Growing up hearing the blues discussed the way it was discussed by establishment rock critics circa the late ’80s/early ’90s (when I was a teenager and coming into my own understanding of music beyond the Top 40), I always got the idea that Muddy Waters was a forerunner, someone who’d done his important work long before rock n’ roll ever existed and whose influence was felt on the genre from the very start. Imagine my surprised when I learned at a surprisingly late date (five years ago, maybe?) that Bo Diddley’s “I’m A Man,” which was covered by the Yardbirds and which I always thought of as a rock n’ roll song, predated Waters’ signature “Mannish Boy” by a year (1955 vs 1956). At that point, I started to understand what I, at least for now, regard as the truth — that the electric blues out of Chicago has more of a parallel history to rock n’ roll than a forerunning history. And of course there’s a ton of bleed around the edges of both. For that reason, it only makes sense that, 25 or 30 years into his career, Muddy Waters was celebrating his signing to a new label by bashing out what can only be called a very heavy-rockin’ album featuring new recordings of a few signature tunes (including the aforementioned “Mannish Boy“) alongside a collection of powerful new material. That distinction between blues and rock n’ roll that would have made this seem weird to teenage me isn’t a very real distinction at all, and understanding that fact is a key to unlocking the excellence of Hard Again. I’m not usually very into the idea of an artist re-recording songs previously made famous in an earlier era — generally, the spontaneity that was a big part of its initial appeal is greatly diminished, or missing altogether. Waters, his then-current touring band, and producer/label-boss Johnny Winter manage to avoid that problem by recording this album in a loose, organic fashion that allows for the playful energy of Waters’ best work to shine through.
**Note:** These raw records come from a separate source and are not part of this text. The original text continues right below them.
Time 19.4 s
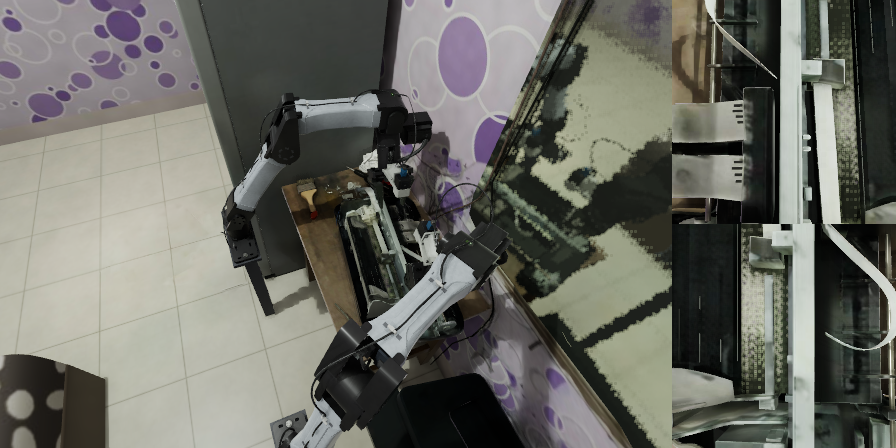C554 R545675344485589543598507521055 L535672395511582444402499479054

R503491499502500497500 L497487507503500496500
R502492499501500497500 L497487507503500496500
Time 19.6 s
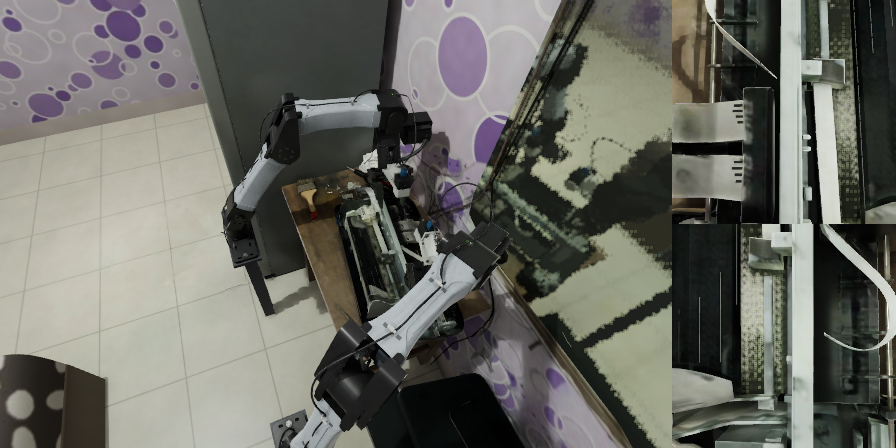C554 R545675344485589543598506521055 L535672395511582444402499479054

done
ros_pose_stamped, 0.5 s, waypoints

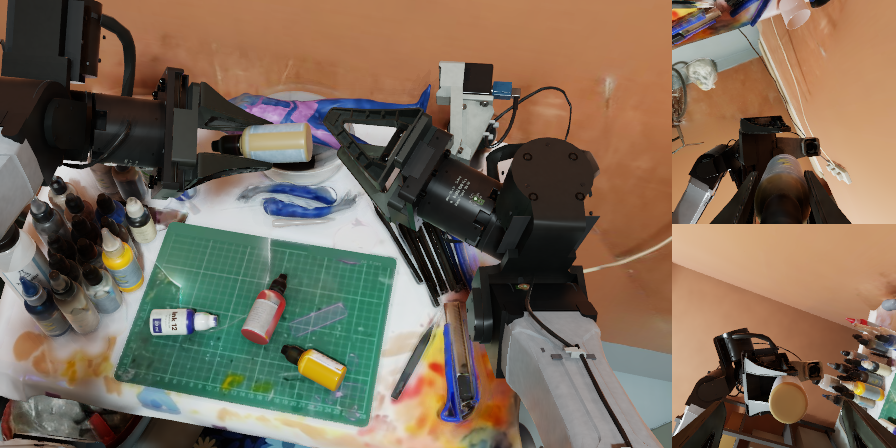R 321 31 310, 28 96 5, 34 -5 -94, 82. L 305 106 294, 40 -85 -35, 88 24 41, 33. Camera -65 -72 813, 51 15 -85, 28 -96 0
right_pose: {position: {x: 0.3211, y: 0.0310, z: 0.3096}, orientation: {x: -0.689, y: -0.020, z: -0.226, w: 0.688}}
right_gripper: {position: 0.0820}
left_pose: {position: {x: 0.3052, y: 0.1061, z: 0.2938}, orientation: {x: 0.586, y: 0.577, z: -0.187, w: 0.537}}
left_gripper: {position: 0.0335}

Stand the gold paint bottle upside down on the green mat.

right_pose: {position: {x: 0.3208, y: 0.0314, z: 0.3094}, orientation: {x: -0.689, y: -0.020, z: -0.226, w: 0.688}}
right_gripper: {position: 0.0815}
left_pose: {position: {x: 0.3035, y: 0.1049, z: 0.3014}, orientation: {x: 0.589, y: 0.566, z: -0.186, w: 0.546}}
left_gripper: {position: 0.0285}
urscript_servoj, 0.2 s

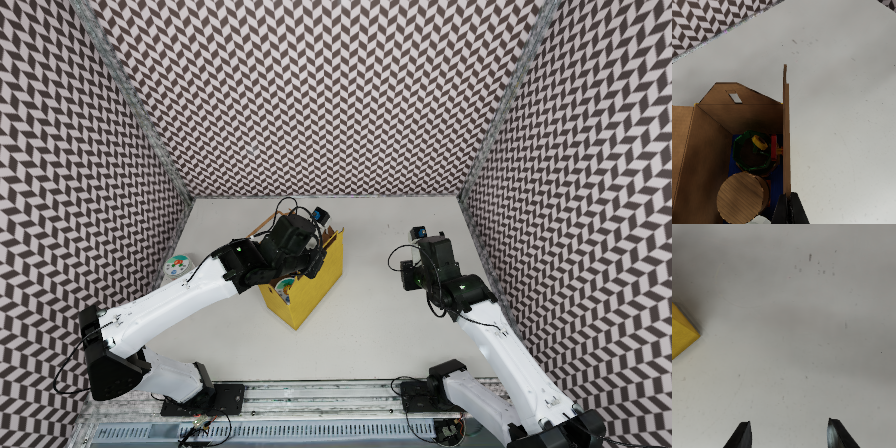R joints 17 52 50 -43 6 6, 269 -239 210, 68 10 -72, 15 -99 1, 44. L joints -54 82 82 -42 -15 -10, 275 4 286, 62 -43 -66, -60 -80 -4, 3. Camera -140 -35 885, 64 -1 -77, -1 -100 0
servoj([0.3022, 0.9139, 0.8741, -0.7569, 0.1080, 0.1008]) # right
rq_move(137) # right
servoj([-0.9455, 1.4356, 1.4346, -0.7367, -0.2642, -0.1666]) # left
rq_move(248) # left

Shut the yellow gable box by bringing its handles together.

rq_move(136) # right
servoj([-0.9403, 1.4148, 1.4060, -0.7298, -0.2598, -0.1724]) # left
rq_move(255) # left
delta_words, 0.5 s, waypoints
Listen to those joyous background yelps on “Mannish Boy,” those extensive guitar and harmonica interplays on “Bus Driver,” that rollicking boogie rhythm on “Crosseyed Cat,” and really any random moment on any of these ten songs, and you’ll hear a bunch of seasoned musical veterans playing the hell out of some incredibly catchy electric blues tunes and rocking the party by doing so. That’s true no matter which side of that mythical blues/rock n’ roll divide those musicians come from.

Drew Necci (@buzzorhowl)
Insightful Scholar Of The Underground
http://rvamustseeshows.wordpress.com


Can music really sound like a city? Not just sound like other music made in that city, but somehow sound like the city itself? I was asking myself these kinds of questions while listening to the vinyl copy of Hard Again that fellow Off Your Radar-er Andrew Cothern gifted me a while back — Thank you, Andrew! — and I’m convinced the answer is yes. When I think of Chicago, I think heavy thoughts. Buildings. Steel. Streets. And that’s what I hear in Muddy Waters’ music. Each phrase of “Mannish Boy” feels like it’s wrenching one of those unimaginably weighty skyscrapers off its foundation, moving it a few feet, and dropping it with a booming thud. (“Ain’t that a man?”) In “Mannish Boy” and elsewhere, Johnny Winter spouts interjections like a construction worker yelling from one side of a skeletal structure to the other. And I hear the streets’ meanness in James Cotton’s harmonica tone — a distorted grind that binds all of these tracks together. I saw on Thursday that Cotton had died and found myself listening extra closely to his parts — how he oscillates between providing melodic accompaniment and adding powerful punctuation. You could make an argument that his harp acts as the voice of this album just as much as Waters’ does. Speaking of oscillation, I started wondering whether there’s a technical term for the practice of quickly going back and forth between two harmonica notes, as Cotton does so frequently on Hard Again. Turns out it’s called warbling. Maybe you already knew that, dear reader, but I didn’t. Now I do. Thank you, James Cotton.

Davy Jones (@youhearthat)
Idealistic Seeker Of Neoteric Sounds
http://youhearthat.wordpress.com




With the help of famed producer Johnny Winter, Waters begun his post-Chess career with the biggest bang imaginable for a blues musician.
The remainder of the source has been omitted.